Pour Danyel Dubreuil, l’un des principaux écueils de cette réglementation réside dans la manière dont elle est perçue. « On la présente toujours comme une interdiction de louer, alors qu’elle devrait être vue comme une obligation de rénover. Trop souvent, les locataires de ces passoires thermiques doivent supporter des loyers élevés, alors même que leurs logements ne respectent pas des critères élémentaires de décence énergétique. »
Un projet de loi attendu avant fin 2024
La majorité présidentielle prévoit de déposer un projet de loi d’ici la fin de l’année, avec l’objectif de clarifier la situation et d’introduire des ajustements au dispositif initial. Ce texte, s’il est débattu au Parlement au premier trimestre 2025, pourrait éviter un vide juridique et apporter de la visibilité aux propriétaires et aux locataires concernés.
Pour Loïc Cantin, l’important est de préserver un signal politique fort tout en adaptant les contraintes aux réalités du terrain. « Cette loi doit encourager les rénovations énergétiques sans pour autant pénaliser de manière disproportionnée les propriétaires, en particulier ceux qui possèdent des biens en copropriété. »
Face à cette situation, le défi du gouvernement est de taille : concilier des objectifs écologiques ambitieux avec les contraintes économiques et sociales d’un parc immobilier complexe. Reste à savoir si les mesures proposées permettront d’atteindre un équilibre satisfaisant.

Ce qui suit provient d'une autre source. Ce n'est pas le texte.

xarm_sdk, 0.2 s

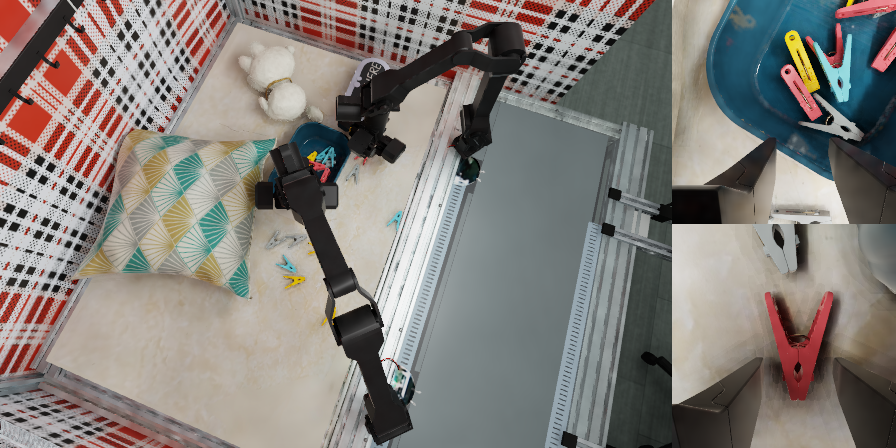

Le report potentiel de l’interdiction de location des logements classés G reflète les tensions entre ambitions climatiques et contraintes pratiques, notamment pour les copropriétés. Bien que ce répit puisse faciliter l’adoption de plans pluriannuels de travaux, il suscite des critiques sur le manque de fermeté face à l’urgence climatique. La réussite de cette transition dépendra de mesures concrètes pour accompagner propriétaires et locataires, afin d’accélérer la rénovation énergétique tout en évitant de creuser les inégalités sociales et territoriales.